Einige der Lehrer, die den Gebrauch des Aktivs lehrten, waren begeisterte Befürworter. Andere sagten, sie setzten es aus reiner Notwendigkeit ein, und ein Fachleiter für Naturwissenschaften einer Gesamtschule in einem Ballungsraum meinte: „Wir sind froh, wenn wir sie dazu bringen, überhaupt etwas zu schreiben.
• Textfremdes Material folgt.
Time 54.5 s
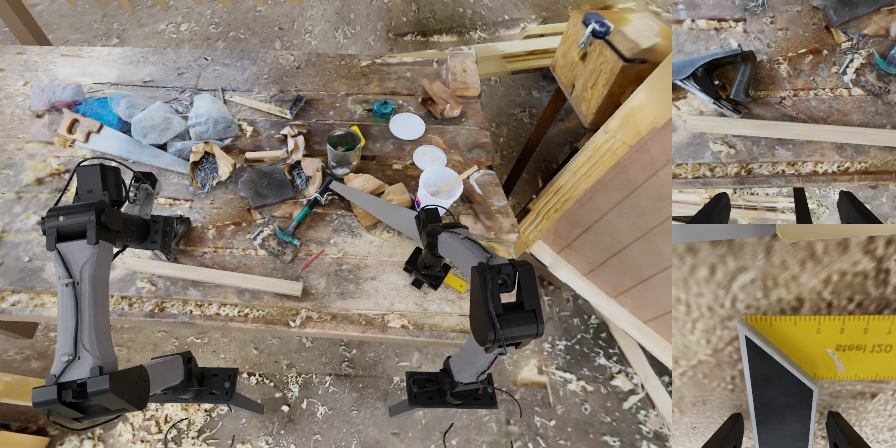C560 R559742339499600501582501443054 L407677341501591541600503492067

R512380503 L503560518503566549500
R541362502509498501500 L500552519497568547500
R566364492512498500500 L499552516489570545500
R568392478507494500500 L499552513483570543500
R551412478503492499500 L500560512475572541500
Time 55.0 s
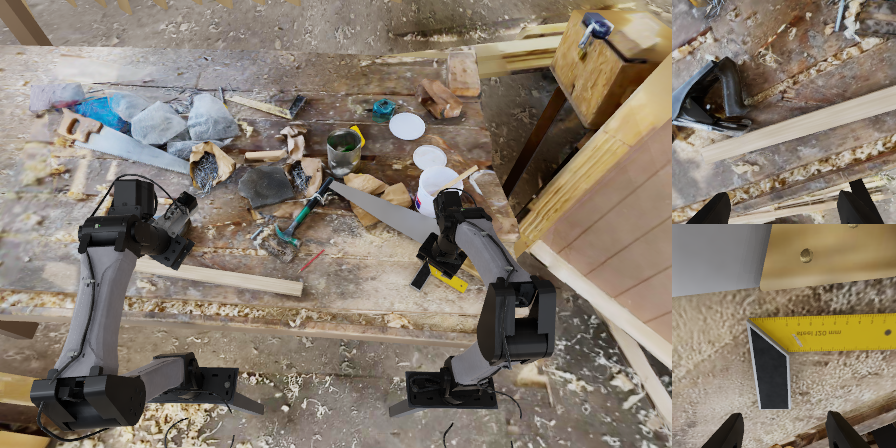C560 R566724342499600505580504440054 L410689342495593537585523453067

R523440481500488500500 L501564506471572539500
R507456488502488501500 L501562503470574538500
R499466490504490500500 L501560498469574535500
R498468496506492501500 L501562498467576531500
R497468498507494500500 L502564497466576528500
Es wäre sehr schwer, ihnen einen Schreibstil abzufordern, der sich derart von der normalen Sprache unterscheidet." Er deutete an, dass mehr staatliche Schulen das Passiv einsetzen würden, wenn sie es nur könnten.
Andere Lehrer treten für das Passiv ein, weil sie meinen, dass die Prüfungsgremien dies so verlangen. Hieran ist etwas Wahres. Zwei der drei amtlichen Prüfungsausschüsse in England regen den Gebrauch des Passivs bei Abschlussprüfungen der Oberstufe an. Die Regierungs-Aufsichtsbehörde für die Qualität der schulischen Bildung in England (Qualifications and Curriculum Authority) vertritt in dieser Frage keinen offiziellen Standpunkt.
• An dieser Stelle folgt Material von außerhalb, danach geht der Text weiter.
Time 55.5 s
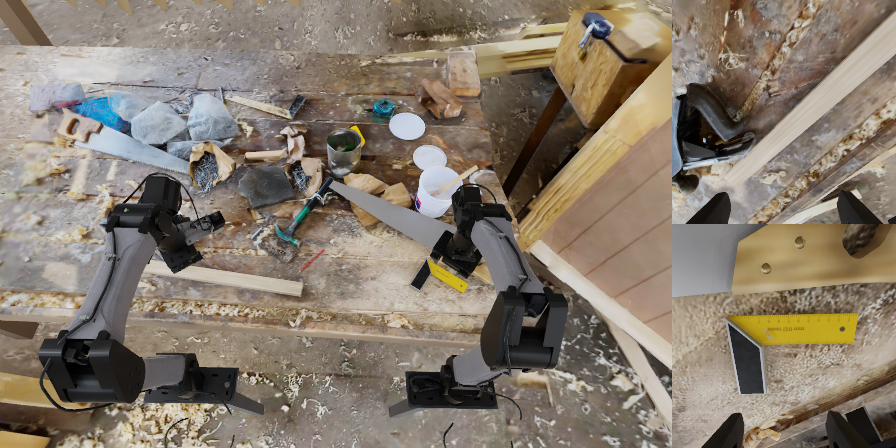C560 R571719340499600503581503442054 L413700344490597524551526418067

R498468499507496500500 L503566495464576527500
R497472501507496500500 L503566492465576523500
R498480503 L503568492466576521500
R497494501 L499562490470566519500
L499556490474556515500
Die meisten der Lehrer, die sich für das Passiv stark machen, tun dies nach eigenem Bekunden einfach weil es so üblich sei. Ihrer Meinung nach bevorzugen führende Wissenschaftler und Fachpublikationen diesen Schreibstil immer noch gegenüber dem Aktiv. Diese Ansicht ist veraltet. Lord May sagt: „Lehrer an Grundschulen und weiterführenden Schulen sollten alle ihre Schüler ohne Einschränkungen dazu anregen, den aktivischen Schreibstil zu verwenden."
Was würde geschehen, wenn sich die Royal Society offiziell für die Verwendung des Aktiv-Stils einsetzte? Möglicherweise würden sich die Aufsichtsbehörde und die Prüfungsgremien dem anschließen. Dann brauchten Hunderttausende von Schülerinnen und Schülern der naturwissenschaftlichen Fächer nicht mehr so zu tun, als ob sie bei ihren eigenen Experimente nicht selbst dabei wären.
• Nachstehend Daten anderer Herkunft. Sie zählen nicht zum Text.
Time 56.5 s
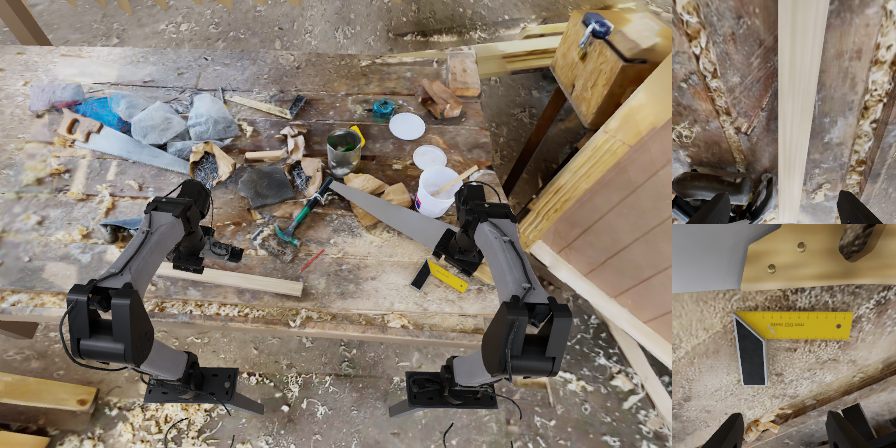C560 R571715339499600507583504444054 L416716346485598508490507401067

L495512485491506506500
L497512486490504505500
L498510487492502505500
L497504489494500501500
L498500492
Die Fachlehrer für Biologie, Chemie und Physik aus meiner Umfrage, die sich für das Aktiv aussprachen, sagten, es sei „natürlicher", gebe „den Schülern wieder das Gefühl, dass dies ihre eigene Arbeit ist" und mache „die Wissenschaft persönlicher, so dass die Schüler innerlich stärker beteiligt" seien. Dem stimme ich zu. Meiner Ansicht nach wirken Passivkonstruktionen entfremdend. Sie sind hässlich und schwerfällig und mystifizieren die wissenschaftliche Arbeit.
Das Aktiv eignet sich besser, wenn es darum geht zu sagen, was Wissenschaftler tatsächlich tun. Vor allem ist es wahrheitsgemäßer.